May 17, 2022 -- The number of men with prostate cancer who chose to have their disease monitored rather than treated doubled nationally between 2014 and 2021, according to experts who say the dramatic increase shows a growing understanding that low-grade prostate tumors can be safely watched for years without treatment.
Roughly 60% of men eligible for what’s known as active surveillance chose that approach in 2021, up from 27% in 2014 and less than 10% in 2010, according to Matthew Cooperberg, MD, MPH, of University of California San Francisco. He presented at the the American Urological Association (annual meeting this month.
Cooperberg said the rise in surveillance rates in the United States is likely thanks to new guidelines and research that support the approach, which calls for regular assessments of low-risk tumors but no surgery, radiation, or other therapies. In Canada and parts of Europe, about 80%-90% of men who are eligible for active surveillance choose that approach.
Earlier this month, the American Urological Association and the American Society for Radiation Oncology released the strongest guidelines to date supporting surveillance for low-risk patients, and, for the first time, for some patients with intermediate-risk prostate cancer.
In 2012, the U.S. Preventative Services Task Force recommended against prostate-specific antigen testing, concluding that the benefits of the test did not outweigh the risks, such as overdiagnosis and overtreatment of low-risk prostate cancer.

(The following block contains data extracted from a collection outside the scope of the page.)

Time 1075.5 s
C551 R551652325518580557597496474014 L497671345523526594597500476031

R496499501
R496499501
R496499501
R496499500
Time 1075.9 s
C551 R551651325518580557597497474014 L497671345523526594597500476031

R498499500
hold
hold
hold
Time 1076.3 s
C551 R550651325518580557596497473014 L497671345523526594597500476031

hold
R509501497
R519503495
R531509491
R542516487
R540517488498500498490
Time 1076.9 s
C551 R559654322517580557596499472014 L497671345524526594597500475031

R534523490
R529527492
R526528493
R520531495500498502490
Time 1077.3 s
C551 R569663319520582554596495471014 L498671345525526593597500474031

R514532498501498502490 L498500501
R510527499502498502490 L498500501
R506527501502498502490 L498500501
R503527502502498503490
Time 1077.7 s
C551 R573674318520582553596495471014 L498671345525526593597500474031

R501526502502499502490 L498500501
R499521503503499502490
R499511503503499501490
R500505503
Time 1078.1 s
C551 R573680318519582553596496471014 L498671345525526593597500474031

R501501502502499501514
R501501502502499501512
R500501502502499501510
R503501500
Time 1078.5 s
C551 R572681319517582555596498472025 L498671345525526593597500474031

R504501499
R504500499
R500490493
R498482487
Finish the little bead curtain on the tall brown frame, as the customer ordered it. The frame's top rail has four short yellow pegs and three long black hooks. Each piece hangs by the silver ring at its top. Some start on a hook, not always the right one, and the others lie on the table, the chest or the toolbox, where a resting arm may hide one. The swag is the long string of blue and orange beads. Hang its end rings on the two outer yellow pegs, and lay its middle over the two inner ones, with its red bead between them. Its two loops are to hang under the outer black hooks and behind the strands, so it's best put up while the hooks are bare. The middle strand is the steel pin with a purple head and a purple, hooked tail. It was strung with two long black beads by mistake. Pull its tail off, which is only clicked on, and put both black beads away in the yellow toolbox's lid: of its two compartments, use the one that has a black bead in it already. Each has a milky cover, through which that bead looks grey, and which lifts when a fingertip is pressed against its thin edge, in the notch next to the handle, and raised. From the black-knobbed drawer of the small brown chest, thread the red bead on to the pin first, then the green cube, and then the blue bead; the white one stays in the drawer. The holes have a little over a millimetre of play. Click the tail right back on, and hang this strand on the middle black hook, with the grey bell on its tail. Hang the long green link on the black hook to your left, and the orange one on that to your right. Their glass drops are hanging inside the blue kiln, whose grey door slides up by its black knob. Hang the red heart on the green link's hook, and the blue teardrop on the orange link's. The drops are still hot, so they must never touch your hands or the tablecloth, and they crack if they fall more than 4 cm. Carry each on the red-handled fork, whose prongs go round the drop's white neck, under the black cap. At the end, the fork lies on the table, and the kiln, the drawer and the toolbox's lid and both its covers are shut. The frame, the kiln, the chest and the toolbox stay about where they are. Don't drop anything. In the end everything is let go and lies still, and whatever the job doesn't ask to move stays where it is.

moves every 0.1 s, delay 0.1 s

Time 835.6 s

Cooperberg said the shift served as "a bit of a wake-up call for at least a segment of the urology community that if we didn't fix the overtreatment problem, we would never retake the chunks of the conversation about screening and early detection."
Laurence Klotz, MD, the University of Toronto researcher who named and helped develop active surveillance 30 years ago, said other factors also help to explain the growing interest in as the technique. These include an increasing agreement among experts on the value of the strategy, growing public awareness of its benefits, the efforts of advocacy groups, and the arrival of better imaging and biomarkers that help further refine risk.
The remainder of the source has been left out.